A wonderful piece in the Wall Street Journal here called “The Logic of Our Fear of Flying” does a great job explaining our irrational fear of flying using concepts from math. We all know that our chances of dying in a plane crash are much lower than dying in a car accident, and yet many of us get highly stressed when our plane takes off but think nothing of getting into the car and driving at 60 miles an hour on a crowded freeway. Why?

Mathematician Eugenia Cheng explains this irrationality in three ways.

  1. Conditional probability. Our chances of being in a plane crash are low, but our chances of dying IF we are in a plane crash are high. If our car has an accident it could be a fender bender from which we emerge unharmed thanks to seatbelts and airbags.
  2. Expected values. If you may win a $300 million lottery but there are 300 million tickets sold, your expected value is $1. If you attribute the value of your life as infinity or close to it, loss of that life (despite low chances of it happening aboard your aircraft) still looks like a nearly infinite potential loss.
  3. Rate of change. On a plane you go from feeling very safe (on the ground) to very unsafe (during takeoff, one of two most dangerous times to be on a plane) in the space of a few seconds. The faster the rate of change of the chance of disaster, the more anxious Cheng becomes.

I read this article and thought about another risk assessment problem I talk about when I speak to lawyers and lenders around the country about my book, The Art of Fact Investigation.

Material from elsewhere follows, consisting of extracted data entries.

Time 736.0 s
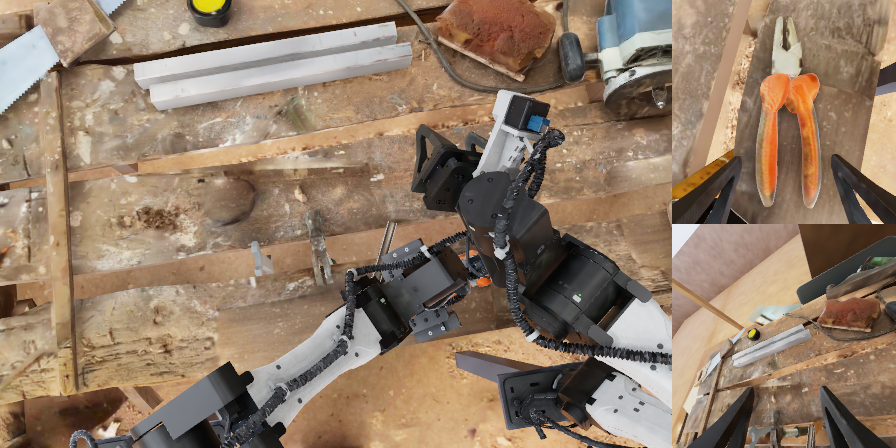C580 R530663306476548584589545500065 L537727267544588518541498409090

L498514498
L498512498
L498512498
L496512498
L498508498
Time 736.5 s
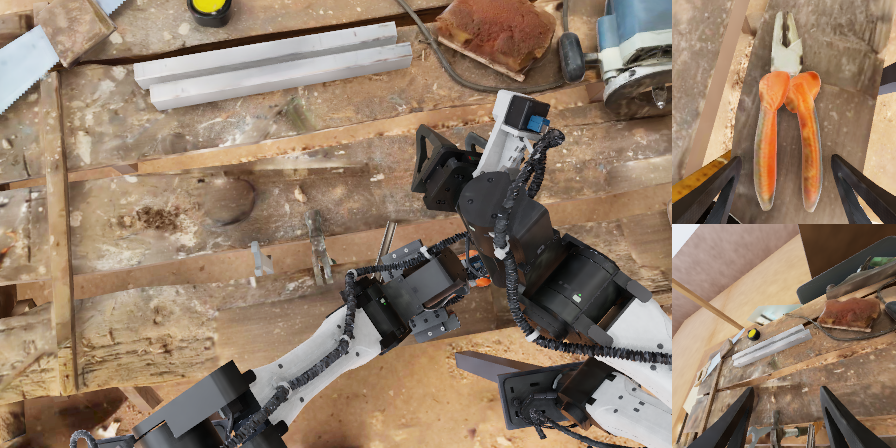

It’s the paradox that companies are happy to risk handing millions of dollars a year to a relatively unknown new hire who will run a part of their business worth hundreds of millions of dollars, and that they do this while insisting that to spend more than $2,000 on a background check of that person is too expensive.

Why do people take a chance (that they will lose their company millions) when for a thousand or two they could reduce the chances of disaster?

  1. Conditional probability. As with car accidents, there is low conditional probability that an employee who doesn’t work out is so awful that he takes down the entire company. Hiring an MBA to run your company is not the same thing as hiring a convicted murderer on probation to do any kind of job.
  2. Expected values. If you characterize the downside of a bad hire as a “bad fit” at the job that can be remedied, then you as the hiring decision-maker won’t get as much blame as if you had hired the next Nick Leeson who ruins you and everyone you work with.
  3. Rate of change. When an employee officially “doesn’t work out” it’s usually not a surprise event but a combination of factors that have built over time. Perhaps there has been high turnover of people under that person or a string of underperforming quarters, until the company decides that person doesn’t work. The Nick Leeson rate of change (from hero to zero overnight) is rare.

In mathematical terms, then, skimping on due diligence is explainable.

Still, imagine that for some reason the air crash statistics of individual airlines were not easily available, but for $2,000 every three years you could subscribe to a service that would tell you that Aeroflot crashes a lot more per mile travelled than Qantas.

Flying on Aeroflot is still safer than driving on July 4, but many of us would probably renew our subscriptions.

Any traveler challenged on paying this kind of money for such information would tell you, “I’m just doing my due diligence.”